Albeit neighboring country, it would be rather safe to say that Greeks know little about Albania and its economy…
That is true, so we might as well say a few words. Albania is an agriculture-based country with exceptional geographic location, outstanding landscapes, rich in culinary and gastronomy offerings. Combined with a great tradition for hospitality, Albania has great potential for agritourism development. Whilst the sector has only emerged over the last few years, fast growth is expected in the near to medium future. Untapped potential for agritourism development exists almost countrywide. The most promising regions in combining agriculture with touristic attractions are Korça, Berat, Gjirokastër, Vlora, Shkodër, Kukës and Dibër. The most common agritourism models are farm-to-table restaurants with some limited accommodation capacities.

Last, but not least, could you please share with us some more information on the agritourism sector in Albania?
Agritourism is defined as a high priority sector on the government agenda (10 million euros of investment in the last two years). Most central and local level strategies consider agritourism important for agriculture and rural diversification. Regarding public sector efforts to support agritourism, there seems to be no conflict in roles, only in coordination, establishing better information sharing among public institutions would bring vital benefits and more cohesive development results. Synergies between public institutions and donor projects with a focus on agritourism are also important in generating greater effects. A better formal definition of agritourism (best international practices) would speed up policy reforms and better integrate grant financing with sustainable development.

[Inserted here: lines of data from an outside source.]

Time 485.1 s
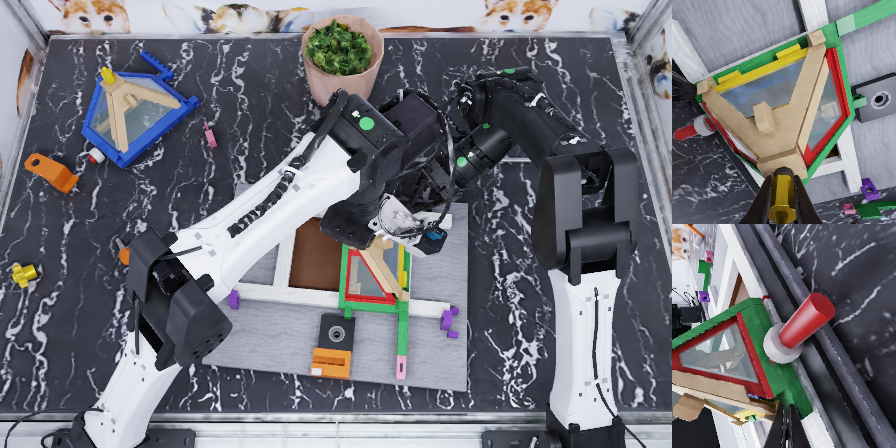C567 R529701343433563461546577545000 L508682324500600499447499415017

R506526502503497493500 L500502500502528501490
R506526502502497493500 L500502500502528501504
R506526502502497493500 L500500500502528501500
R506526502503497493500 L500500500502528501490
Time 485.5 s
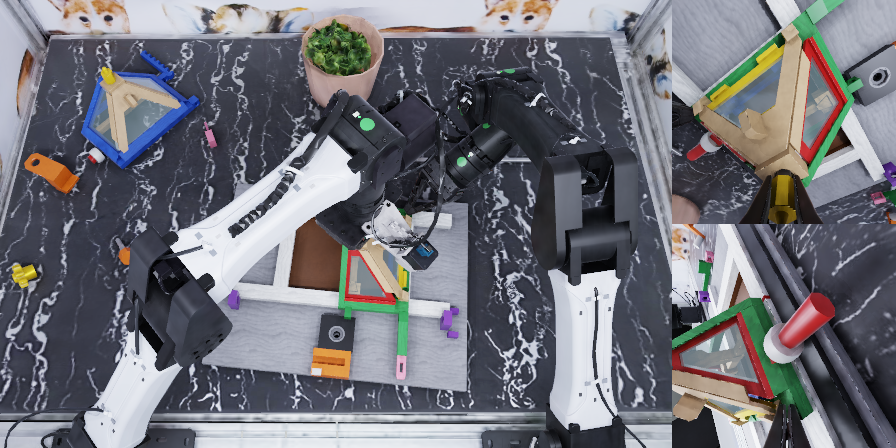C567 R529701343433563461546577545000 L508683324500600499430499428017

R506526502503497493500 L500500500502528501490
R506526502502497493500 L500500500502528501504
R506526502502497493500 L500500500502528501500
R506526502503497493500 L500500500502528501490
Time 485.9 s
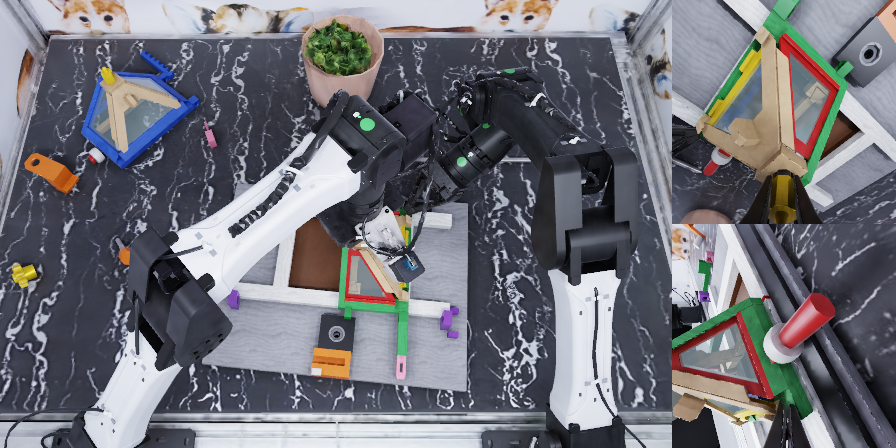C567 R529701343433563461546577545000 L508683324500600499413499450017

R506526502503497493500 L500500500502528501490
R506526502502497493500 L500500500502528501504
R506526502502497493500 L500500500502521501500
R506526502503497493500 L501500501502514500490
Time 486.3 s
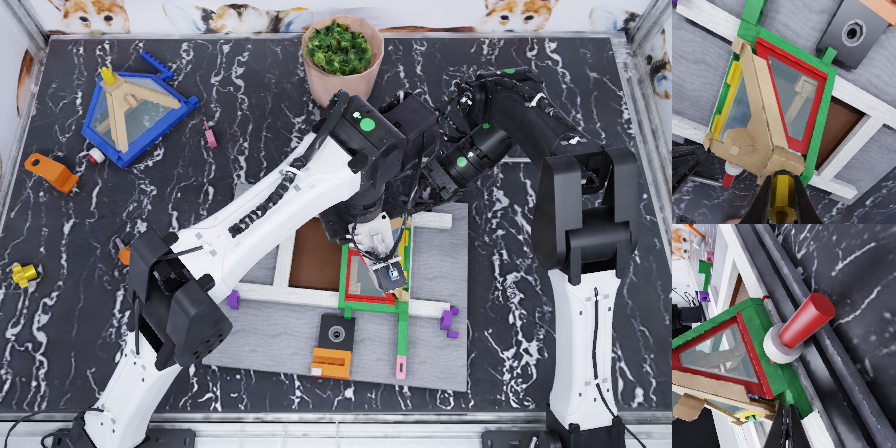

Furthermore, the sector is benefiting from fiscal incentives that include reduced VAT to 6 %, corporate income tax to 5% and exemption from the infrastructure tax on investment. These fiscal stimuli are expected to incentivize investments and expand the base of certified agritourism units. However, existing and new agritourism units must meet the criteria for certification in order to benefit from support schemes. There are several ongoing donor projects aiming to promote agritourism, including financial support. These projects are designed to holistically promote sustainable rural development, by creating additional revenues and employment for agritourism. Most national donor schemes, however, are focused on promoting the supply side, whilst little is done to create demand.